O problema da nacionalização do ensino continua a ter sua solução sem nenhuma dificuldade por parte de quem quer que seja, graças ao Decreto de 10 de janeiro de 1938, do Estado, que regulamentou, em bases nacionalistas, o exercício do magistério particular, o qual por ser o 1º baixado após o advento da Constituição de 10 de novembro de 1937, serviu de modelo aos demais Estados que tinham idênticos problemas. (RELATÓRIO OFICIAL DO GOVERNO, 1932-1934).

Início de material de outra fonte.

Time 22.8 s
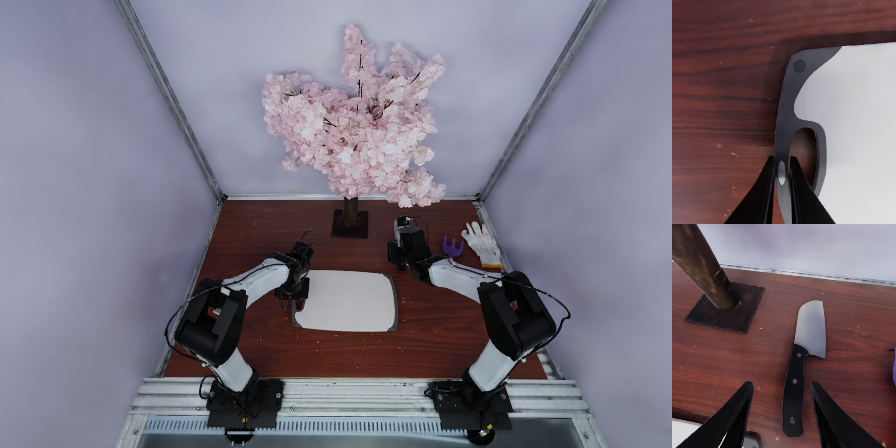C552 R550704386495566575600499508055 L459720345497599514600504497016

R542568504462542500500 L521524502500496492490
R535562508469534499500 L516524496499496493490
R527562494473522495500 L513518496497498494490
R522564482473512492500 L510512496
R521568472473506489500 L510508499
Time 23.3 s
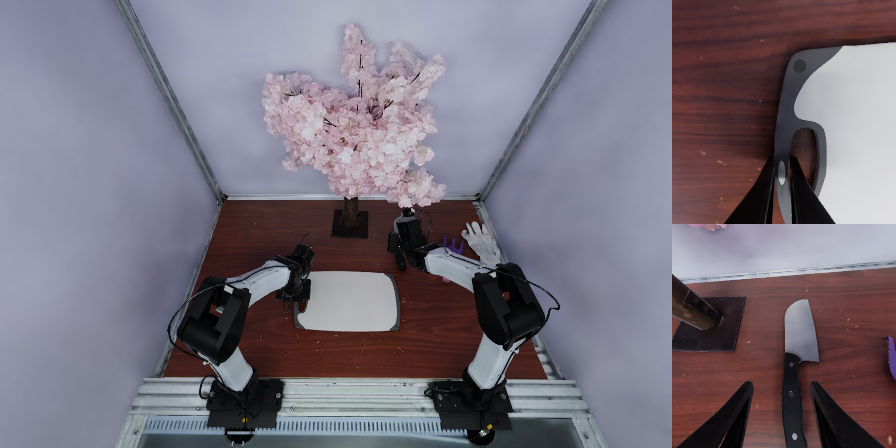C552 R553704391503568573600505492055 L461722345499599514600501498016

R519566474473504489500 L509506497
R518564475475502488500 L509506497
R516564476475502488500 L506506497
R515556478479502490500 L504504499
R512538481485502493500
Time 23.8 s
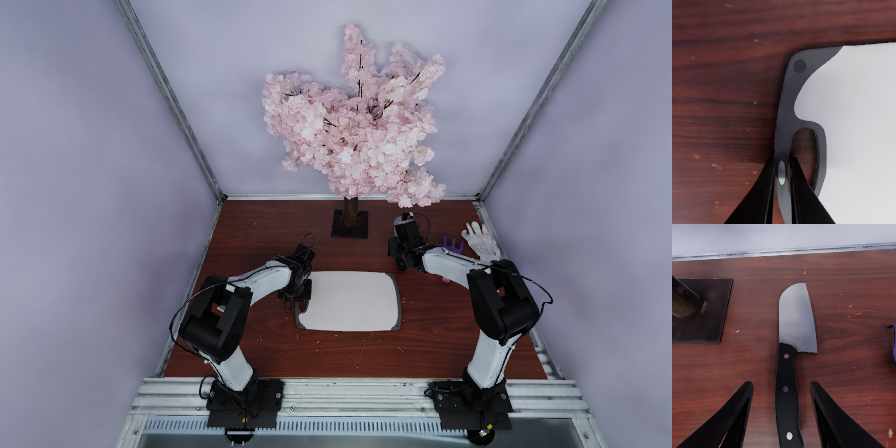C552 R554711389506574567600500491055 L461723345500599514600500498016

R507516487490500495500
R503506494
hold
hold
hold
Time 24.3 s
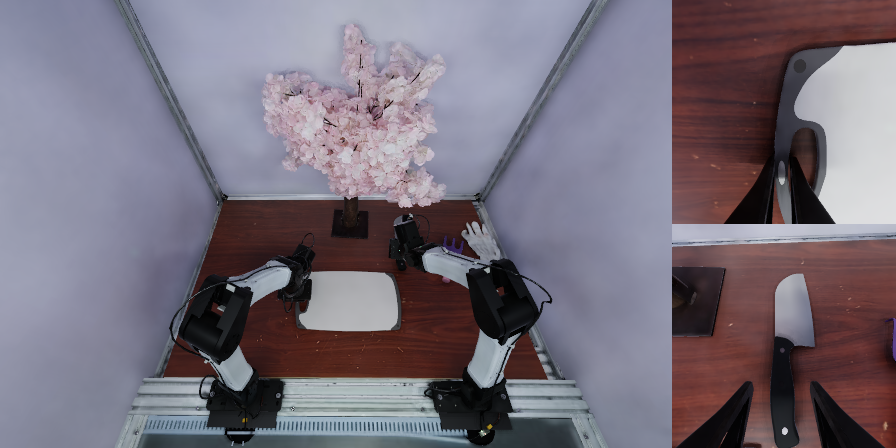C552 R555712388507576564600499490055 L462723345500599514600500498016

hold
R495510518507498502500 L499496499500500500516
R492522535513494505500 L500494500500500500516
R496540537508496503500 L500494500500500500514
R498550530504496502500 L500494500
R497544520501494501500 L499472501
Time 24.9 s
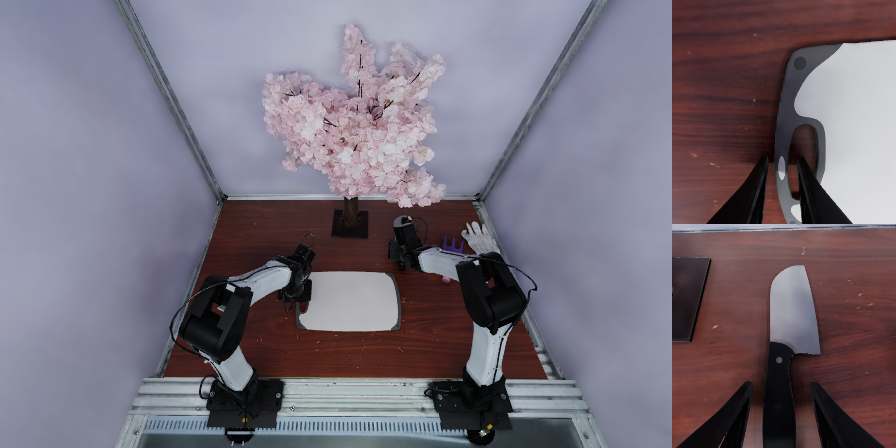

O relatório se refere à unificação da grade curricular de ensino para todas as escolas do Estado. O objetivo era atingir as escolas particulares ou “escolas de imigração”, como disse Lúcio Kreutz. A disciplinarização, nessa ação oficial, era a de impedir o ensino em língua não oficial, repelindo as práticas escolares fomentadas pelas várias etnias que compunham o mosaico étnico do Estado. Por essa ação

administrativa do interventor foram atingidas, de modo especial, as escolas do norte e do oeste do Estado.

O regulamento interno dos grupos escolares do Estado (Decreto nº 1874, de 29 de julho de 1932), fez a uniformização completa do ensino primário em todo o Estado, em especial pela sua rigidez quanto à orientação e ao conteúdo didático. É nesse contexto que fizeram sentido as expressões usadas pelo professor médico Aramis de Athayde, orador oficial da Associação Médica do Paraná, por ocasião da posse da primeira diretoria e evidenciando o pensamento da classe médica:

No domínio da eugenia, o campo de ação se nos apresenta mais sedutor, levando-nos a estudar o problema da regeneração humana, e mandando que se evitem, por todos os meios, os fatores de abastardamento de família e do agregado humano.

Nunca, como hoje, a ansia de perfeição da especie humana empolgou tanto a consciencia das élites condutoras, por isso que todos os espíritos esclarecidos vem cuidando com desvelado esmero desse magno problema de que depende, positivamente, a felicidade futura dos póvos. (REVISTA MEDICA DO PARANÁ. Anno II, n. 8 e 9. Agosto e Setembro de 1933, p. 271-272).

Educação e higiene são termos quase indistintos no seu discurso. A construção de povos felizes passava pela necessidade da racionalidade dos serviços nessas duas áreas, segundo se depreende de suas palavras.